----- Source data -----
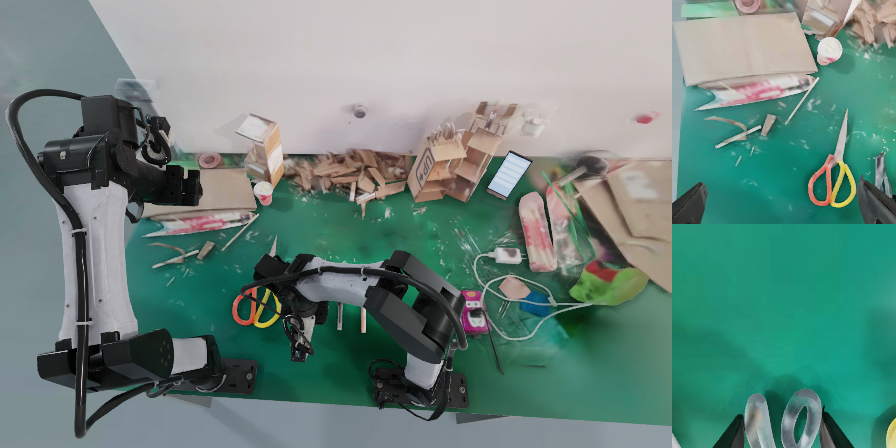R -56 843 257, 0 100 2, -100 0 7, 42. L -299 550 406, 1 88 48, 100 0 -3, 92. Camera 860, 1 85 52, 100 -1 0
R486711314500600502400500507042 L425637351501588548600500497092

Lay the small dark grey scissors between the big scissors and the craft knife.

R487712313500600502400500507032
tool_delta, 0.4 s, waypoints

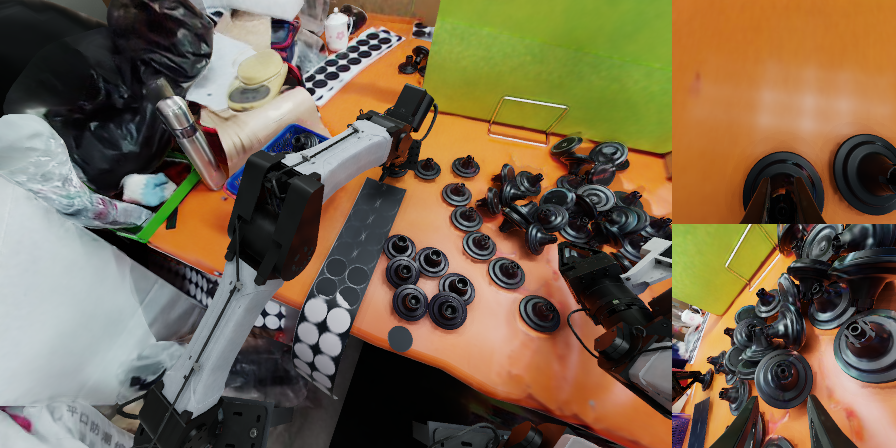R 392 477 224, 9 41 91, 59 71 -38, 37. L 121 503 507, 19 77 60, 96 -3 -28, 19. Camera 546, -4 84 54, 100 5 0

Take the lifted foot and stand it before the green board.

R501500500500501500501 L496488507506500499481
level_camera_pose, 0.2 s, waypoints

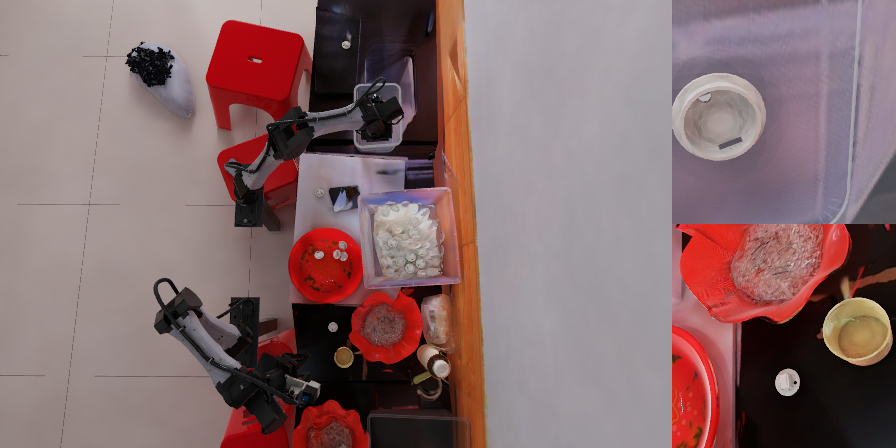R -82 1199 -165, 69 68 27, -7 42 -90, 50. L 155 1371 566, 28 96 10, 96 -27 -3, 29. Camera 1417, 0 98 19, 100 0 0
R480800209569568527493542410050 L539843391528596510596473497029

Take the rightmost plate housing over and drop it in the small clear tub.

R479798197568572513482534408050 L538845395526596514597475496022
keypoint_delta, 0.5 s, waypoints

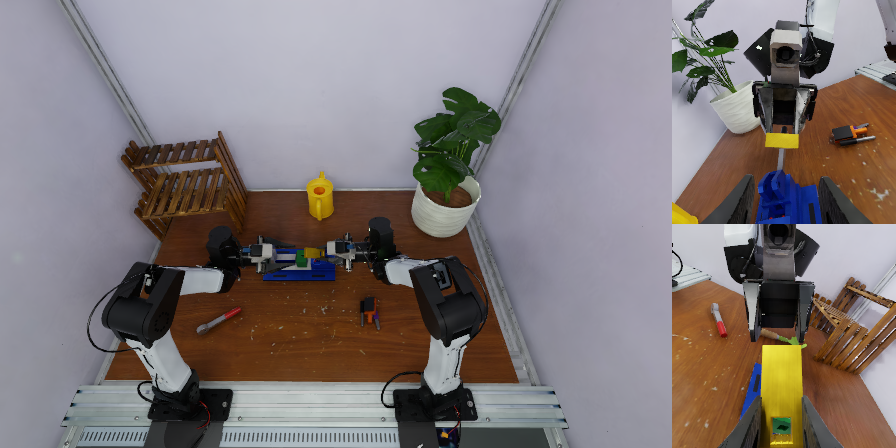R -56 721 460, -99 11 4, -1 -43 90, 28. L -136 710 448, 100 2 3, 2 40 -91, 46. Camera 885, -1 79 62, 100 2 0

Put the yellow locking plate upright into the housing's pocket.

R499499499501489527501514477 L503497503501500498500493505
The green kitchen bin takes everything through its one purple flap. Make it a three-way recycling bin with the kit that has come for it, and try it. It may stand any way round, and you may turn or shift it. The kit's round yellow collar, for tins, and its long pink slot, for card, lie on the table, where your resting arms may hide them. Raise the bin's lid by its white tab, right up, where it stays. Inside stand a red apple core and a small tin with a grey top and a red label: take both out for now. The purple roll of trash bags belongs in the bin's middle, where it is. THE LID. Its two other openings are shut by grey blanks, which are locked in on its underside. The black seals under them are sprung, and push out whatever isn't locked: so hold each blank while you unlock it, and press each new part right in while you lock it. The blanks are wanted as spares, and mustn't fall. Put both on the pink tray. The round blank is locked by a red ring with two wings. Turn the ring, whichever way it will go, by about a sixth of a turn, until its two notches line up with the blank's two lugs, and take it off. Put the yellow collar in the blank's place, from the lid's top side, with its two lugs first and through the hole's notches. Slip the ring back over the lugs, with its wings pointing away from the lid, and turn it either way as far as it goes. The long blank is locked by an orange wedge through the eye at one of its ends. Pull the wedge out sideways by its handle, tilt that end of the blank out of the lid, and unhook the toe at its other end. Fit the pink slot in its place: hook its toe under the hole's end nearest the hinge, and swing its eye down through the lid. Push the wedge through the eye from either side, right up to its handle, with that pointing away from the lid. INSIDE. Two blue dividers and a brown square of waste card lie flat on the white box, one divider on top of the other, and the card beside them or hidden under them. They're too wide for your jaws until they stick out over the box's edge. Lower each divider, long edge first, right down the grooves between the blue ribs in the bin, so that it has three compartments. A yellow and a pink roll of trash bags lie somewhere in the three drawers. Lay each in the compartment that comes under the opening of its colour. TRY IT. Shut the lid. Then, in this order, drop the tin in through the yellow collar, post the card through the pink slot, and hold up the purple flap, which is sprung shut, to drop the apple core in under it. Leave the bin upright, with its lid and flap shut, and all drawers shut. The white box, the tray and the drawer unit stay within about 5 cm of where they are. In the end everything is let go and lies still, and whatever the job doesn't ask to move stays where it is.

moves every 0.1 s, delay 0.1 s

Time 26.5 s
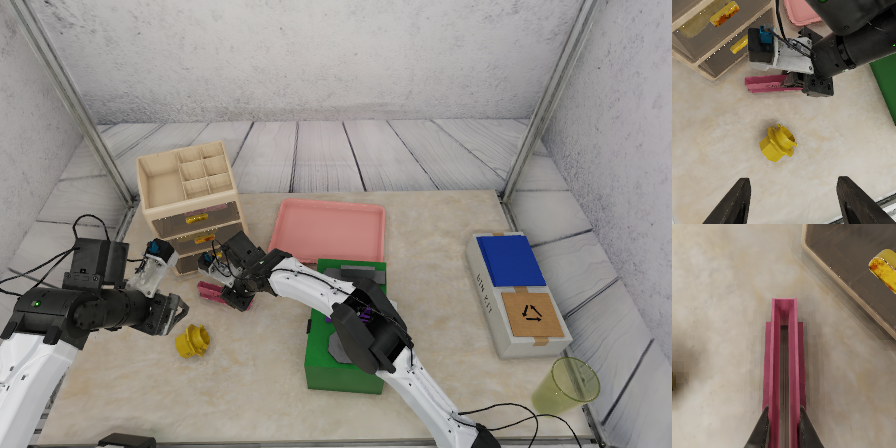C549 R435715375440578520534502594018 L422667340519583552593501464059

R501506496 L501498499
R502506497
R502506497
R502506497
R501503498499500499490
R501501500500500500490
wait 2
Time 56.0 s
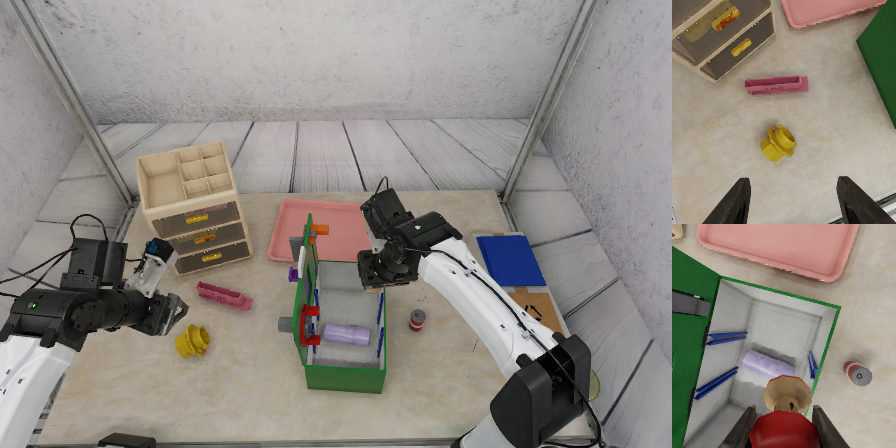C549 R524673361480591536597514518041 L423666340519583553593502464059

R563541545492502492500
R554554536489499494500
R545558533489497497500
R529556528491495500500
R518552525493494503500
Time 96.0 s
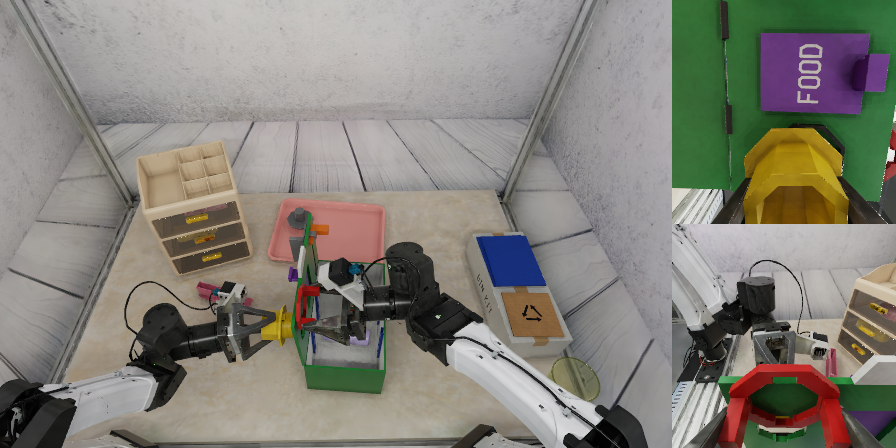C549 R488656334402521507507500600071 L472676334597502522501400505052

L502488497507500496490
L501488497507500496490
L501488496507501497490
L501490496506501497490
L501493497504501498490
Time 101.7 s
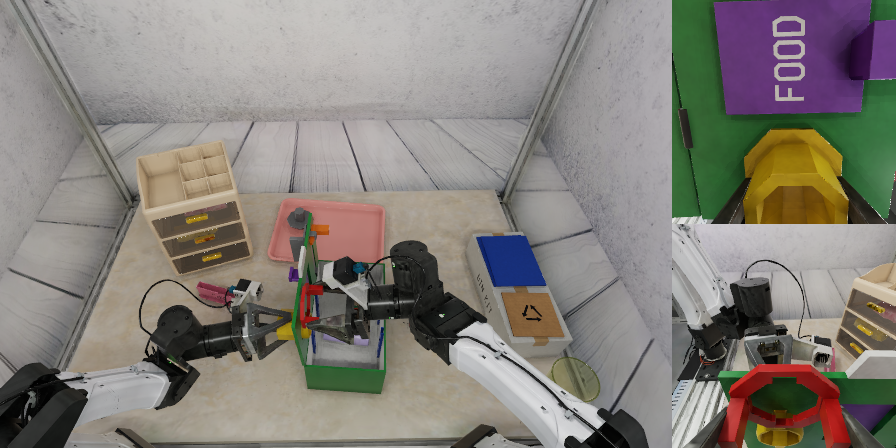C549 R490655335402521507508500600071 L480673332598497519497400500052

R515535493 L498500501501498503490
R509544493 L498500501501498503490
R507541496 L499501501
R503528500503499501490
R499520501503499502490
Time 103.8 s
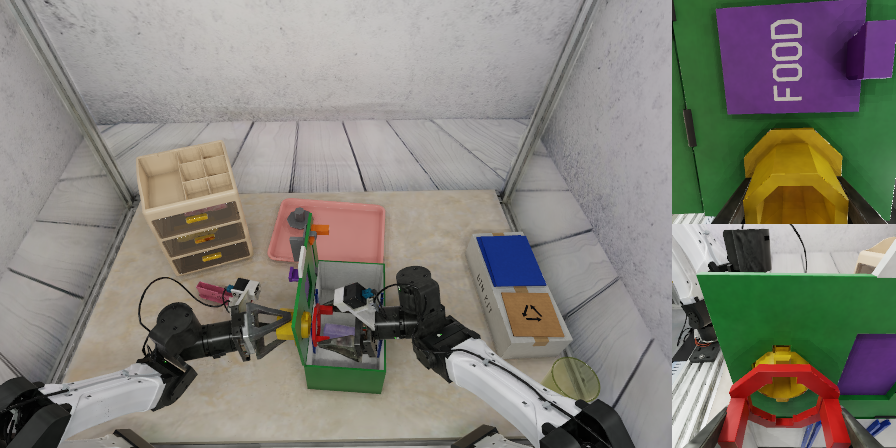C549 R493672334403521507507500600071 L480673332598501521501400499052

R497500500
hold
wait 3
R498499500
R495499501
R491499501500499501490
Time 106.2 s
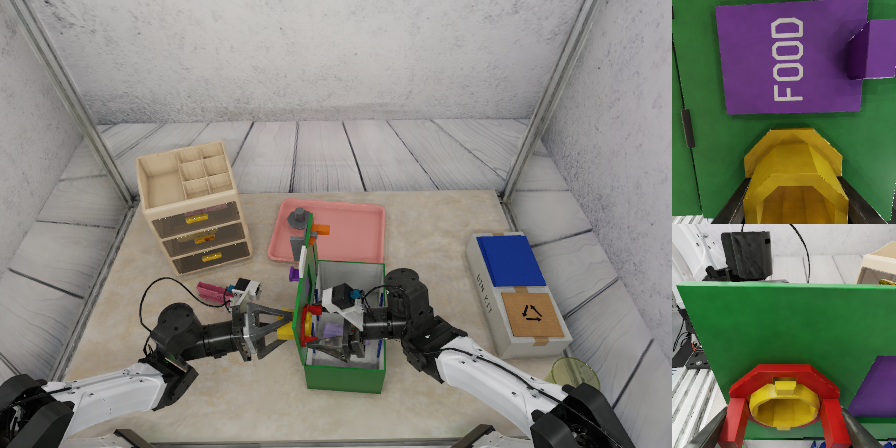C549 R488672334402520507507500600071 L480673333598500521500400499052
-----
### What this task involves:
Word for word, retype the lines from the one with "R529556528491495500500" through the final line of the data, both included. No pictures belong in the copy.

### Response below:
R529556528491495500500
R518552525493494503500
Time 96.0 s
C549 R488656334402521507507500600071 L472676334597502522501400505052

L502488497507500496490
L501488497507500496490
L501488496507501497490
L501490496506501497490
L501493497504501498490
Time 101.7 s
C549 R490655335402521507508500600071 L480673332598497519497400500052

R515535493 L498500501501498503490
R509544493 L498500501501498503490
R507541496 L499501501
R503528500503499501490
R499520501503499502490
Time 103.8 s
C549 R493672334403521507507500600071 L480673332598501521501400499052

R497500500
hold
wait 3
R498499500
R495499501
R491499501500499501490
Time 106.2 s
C549 R488672334402520507507500600071 L480673333598500521500400499052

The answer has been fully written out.